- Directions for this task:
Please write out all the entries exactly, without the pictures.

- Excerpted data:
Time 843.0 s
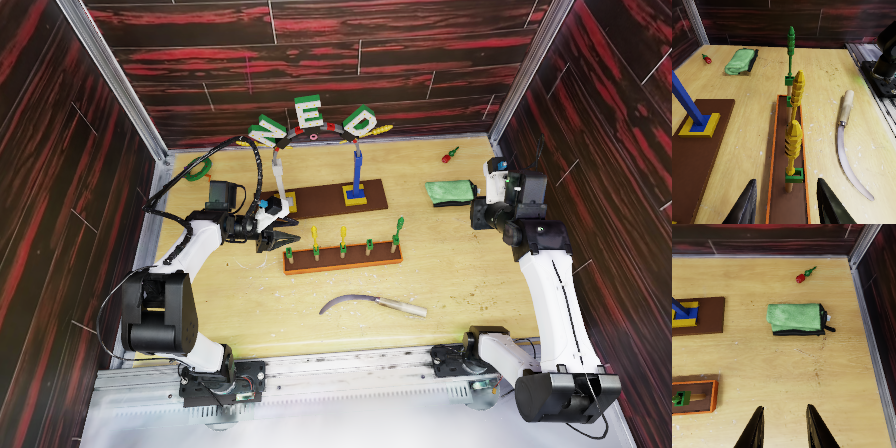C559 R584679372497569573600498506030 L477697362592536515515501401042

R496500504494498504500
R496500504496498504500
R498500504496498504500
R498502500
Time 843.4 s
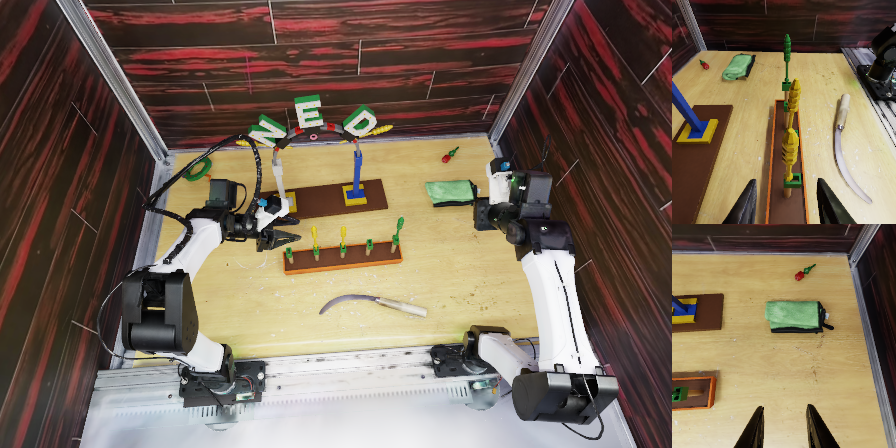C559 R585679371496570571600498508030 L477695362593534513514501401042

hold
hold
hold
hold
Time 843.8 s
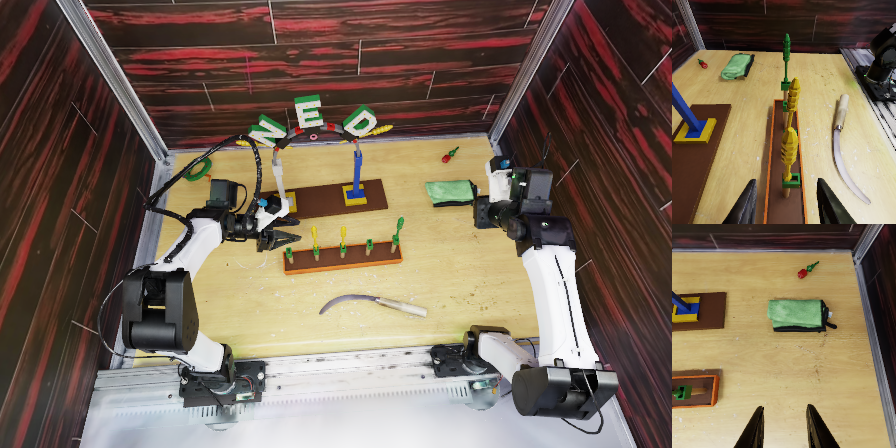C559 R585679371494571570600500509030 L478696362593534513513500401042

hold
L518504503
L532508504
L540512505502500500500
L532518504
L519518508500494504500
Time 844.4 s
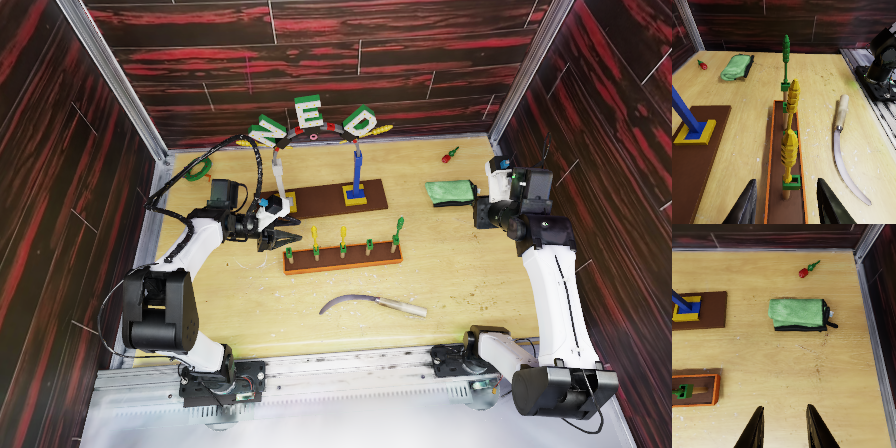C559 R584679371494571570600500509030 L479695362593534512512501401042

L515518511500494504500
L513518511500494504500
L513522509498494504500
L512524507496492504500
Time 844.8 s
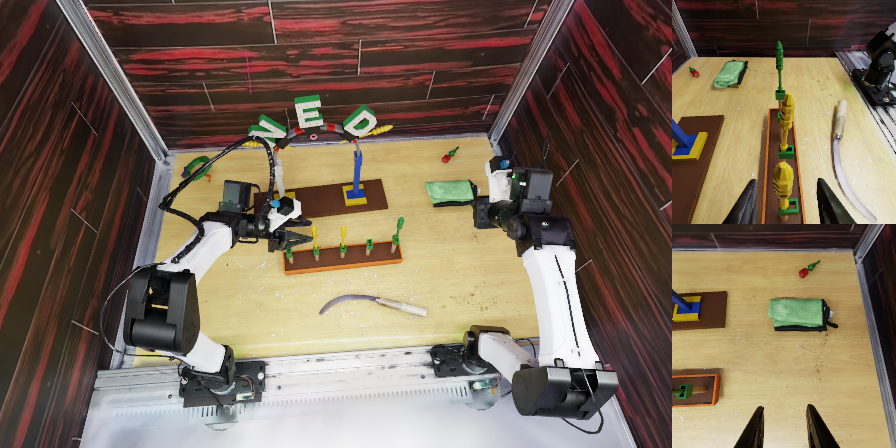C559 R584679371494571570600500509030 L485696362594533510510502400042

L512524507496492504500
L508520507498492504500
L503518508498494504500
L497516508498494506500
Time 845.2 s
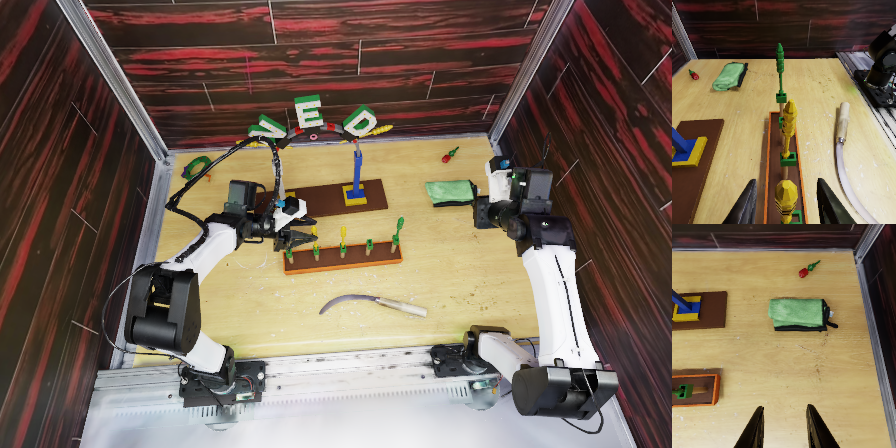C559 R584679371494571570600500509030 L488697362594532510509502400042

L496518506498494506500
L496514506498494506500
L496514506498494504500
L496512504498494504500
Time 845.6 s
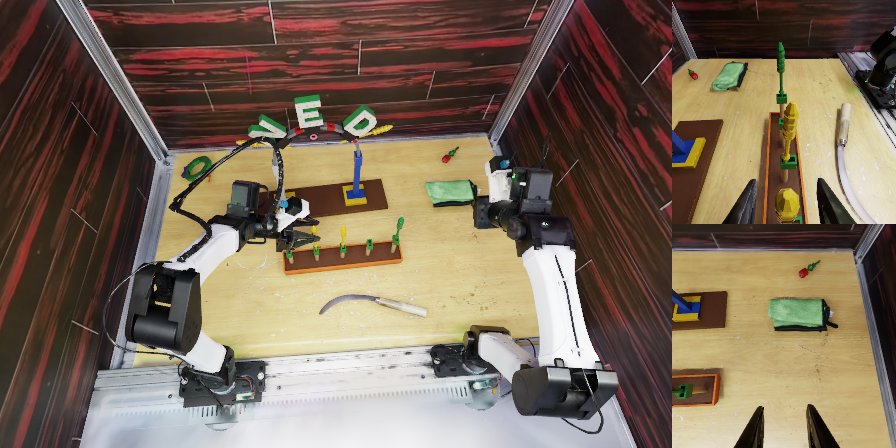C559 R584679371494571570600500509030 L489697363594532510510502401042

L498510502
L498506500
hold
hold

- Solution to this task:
Time 843.0 s
C559 R584679372497569573600498506030 L477697362592536515515501401042

R496500504494498504500
R496500504496498504500
R498500504496498504500
R498502500
Time 843.4 s
C559 R585679371496570571600498508030 L477695362593534513514501401042

hold
hold
hold
hold
Time 843.8 s
C559 R585679371494571570600500509030 L478696362593534513513500401042

hold
L518504503
L532508504
L540512505502500500500
L532518504
L519518508500494504500
Time 844.4 s
C559 R584679371494571570600500509030 L479695362593534512512501401042

L515518511500494504500
L513518511500494504500
L513522509498494504500
L512524507496492504500
Time 844.8 s
C559 R584679371494571570600500509030 L485696362594533510510502400042

L512524507496492504500
L508520507498492504500
L503518508498494504500
L497516508498494506500
Time 845.2 s
C559 R584679371494571570600500509030 L488697362594532510509502400042

L496518506498494506500
L496514506498494506500
L496514506498494504500
L496512504498494504500
Time 845.6 s
C559 R584679371494571570600500509030 L489697363594532510510502401042

L498510502
L498506500
hold
hold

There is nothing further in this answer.